August 31, 2011 ↘︎

Search & Promote the implementation, part 1

“I can’t find anything!”

This is the most common response we came across during the scoping and implementation of Search and Promote as the new internal search for Murdoch University.

Hardly surprising, given the issues with internal search that I covered in my previous post, but amazingly consistent!

In fact, one of the great truths we found during this project is that people truly don’t care where content is located, or whether it’s authenticated and/or accessible – they just wanted to type something in the search box, immediately find what they’re looking for, then carry on with their work.

We’ve now completed the implementation across our internal sites, and it’s working really well – so well that we’re now 2-3 weeks away from covering our external sites.

In my last post I promised to run through the implementation, however there’s a lot to talk about, so today I’ll cover SEO metatags (or the lack thereof), using multiple content sources, and how we integrated Search & Promote with SiteCatalyst to dynamically alter search result ranking.
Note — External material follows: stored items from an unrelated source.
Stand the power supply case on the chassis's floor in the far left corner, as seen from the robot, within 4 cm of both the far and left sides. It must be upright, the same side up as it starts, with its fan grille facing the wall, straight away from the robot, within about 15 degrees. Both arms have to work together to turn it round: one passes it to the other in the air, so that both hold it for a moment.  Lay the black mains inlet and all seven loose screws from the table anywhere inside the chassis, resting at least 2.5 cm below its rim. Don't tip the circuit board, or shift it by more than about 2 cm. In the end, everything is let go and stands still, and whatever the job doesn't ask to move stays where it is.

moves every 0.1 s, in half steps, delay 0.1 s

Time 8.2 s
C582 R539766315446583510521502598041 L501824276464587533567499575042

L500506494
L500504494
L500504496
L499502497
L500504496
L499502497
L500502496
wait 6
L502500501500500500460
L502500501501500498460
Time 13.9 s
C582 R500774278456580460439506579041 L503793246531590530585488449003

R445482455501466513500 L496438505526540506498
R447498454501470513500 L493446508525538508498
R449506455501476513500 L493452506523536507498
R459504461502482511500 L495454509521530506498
Given the issues with internal search across campus and the wide range of staff and students that were more than happy to tell us just how bad it was, we decided to first implement Search & Promote across the internal sites where our primary audience are current staff and students.

Through the implementation of SiteCatalyst a few years back  across our network sites we have been able to segment our staff and student traffic, so we knew from the onset just how many searches each segment were doing, and how long on average they were taking.

Looking specifically at staff, approx 2,400 people collectively performed 234,131 searches in 2010, spending an average of 202 secs per search. Wow!

That equates to 13,137 hours, which, at an average of $40/hr, comes out to a $524,498 productivity cost. This figure alone should catch the attention of your key stakeholders and finance people.

Armed with that knowledge, we set the following key objective for the  Search & Promote trial across our internally facing sites;

  • Reduce time staff spent searching by 10% by delivering a single set of filterable results, transparent of source, influenced by recent traffic.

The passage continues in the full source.